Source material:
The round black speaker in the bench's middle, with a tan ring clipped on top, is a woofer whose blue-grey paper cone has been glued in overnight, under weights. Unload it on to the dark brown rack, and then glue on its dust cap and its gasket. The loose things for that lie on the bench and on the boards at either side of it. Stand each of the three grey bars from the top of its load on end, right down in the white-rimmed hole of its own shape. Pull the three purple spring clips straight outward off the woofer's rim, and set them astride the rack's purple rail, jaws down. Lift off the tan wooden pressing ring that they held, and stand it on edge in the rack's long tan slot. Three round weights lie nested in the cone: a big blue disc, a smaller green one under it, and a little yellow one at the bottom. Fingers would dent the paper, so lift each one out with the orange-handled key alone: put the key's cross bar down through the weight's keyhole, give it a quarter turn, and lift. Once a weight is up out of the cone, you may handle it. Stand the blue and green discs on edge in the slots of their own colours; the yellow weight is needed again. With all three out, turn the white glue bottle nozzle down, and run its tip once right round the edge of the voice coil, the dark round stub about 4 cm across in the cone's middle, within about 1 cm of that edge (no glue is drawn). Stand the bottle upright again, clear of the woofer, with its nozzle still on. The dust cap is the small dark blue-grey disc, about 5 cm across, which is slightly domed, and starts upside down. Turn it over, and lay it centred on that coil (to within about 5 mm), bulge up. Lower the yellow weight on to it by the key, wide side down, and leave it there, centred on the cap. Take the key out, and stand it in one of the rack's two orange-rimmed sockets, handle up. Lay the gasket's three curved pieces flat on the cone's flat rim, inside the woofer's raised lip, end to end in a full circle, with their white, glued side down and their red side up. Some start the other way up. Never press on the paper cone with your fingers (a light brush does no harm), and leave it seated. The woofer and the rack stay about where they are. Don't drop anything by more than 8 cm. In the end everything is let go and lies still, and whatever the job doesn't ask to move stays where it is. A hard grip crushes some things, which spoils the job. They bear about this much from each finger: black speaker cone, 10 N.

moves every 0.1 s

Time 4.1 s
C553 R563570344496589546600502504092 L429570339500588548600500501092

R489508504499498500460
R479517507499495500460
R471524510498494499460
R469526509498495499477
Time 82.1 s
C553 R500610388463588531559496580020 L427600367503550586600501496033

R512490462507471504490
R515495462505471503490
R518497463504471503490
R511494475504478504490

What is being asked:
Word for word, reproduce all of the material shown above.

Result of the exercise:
The round black speaker in the bench's middle, with a tan ring clipped on top, is a woofer whose blue-grey paper cone has been glued in overnight, under weights. Unload it on to the dark brown rack, and then glue on its dust cap and its gasket. The loose things for that lie on the bench and on the boards at either side of it. Stand each of the three grey bars from the top of its load on end, right down in the white-rimmed hole of its own shape. Pull the three purple spring clips straight outward off the woofer's rim, and set them astride the rack's purple rail, jaws down. Lift off the tan wooden pressing ring that they held, and stand it on edge in the rack's long tan slot. Three round weights lie nested in the cone: a big blue disc, a smaller green one under it, and a little yellow one at the bottom. Fingers would dent the paper, so lift each one out with the orange-handled key alone: put the key's cross bar down through the weight's keyhole, give it a quarter turn, and lift. Once a weight is up out of the cone, you may handle it. Stand the blue and green discs on edge in the slots of their own colours; the yellow weight is needed again. With all three out, turn the white glue bottle nozzle down, and run its tip once right round the edge of the voice coil, the dark round stub about 4 cm across in the cone's middle, within about 1 cm of that edge (no glue is drawn). Stand the bottle upright again, clear of the woofer, with its nozzle still on. The dust cap is the small dark blue-grey disc, about 5 cm across, which is slightly domed, and starts upside down. Turn it over, and lay it centred on that coil (to within about 5 mm), bulge up. Lower the yellow weight on to it by the key, wide side down, and leave it there, centred on the cap. Take the key out, and stand it in one of the rack's two orange-rimmed sockets, handle up. Lay the gasket's three curved pieces flat on the cone's flat rim, inside the woofer's raised lip, end to end in a full circle, with their white, glued side down and their red side up. Some start the other way up. Never press on the paper cone with your fingers (a light brush does no harm), and leave it seated. The woofer and the rack stay about where they are. Don't drop anything by more than 8 cm. In the end everything is let go and lies still, and whatever the job doesn't ask to move stays where it is. A hard grip crushes some things, which spoils the job. They bear about this much from each finger: black speaker cone, 10 N.

moves every 0.1 s

Time 4.1 s
C553 R563570344496589546600502504092 L429570339500588548600500501092

R489508504499498500460
R479517507499495500460
R471524510498494499460
R469526509498495499477
Time 82.1 s
C553 R500610388463588531559496580020 L427600367503550586600501496033

R512490462507471504490
R515495462505471503490
R518497463504471503490
R511494475504478504490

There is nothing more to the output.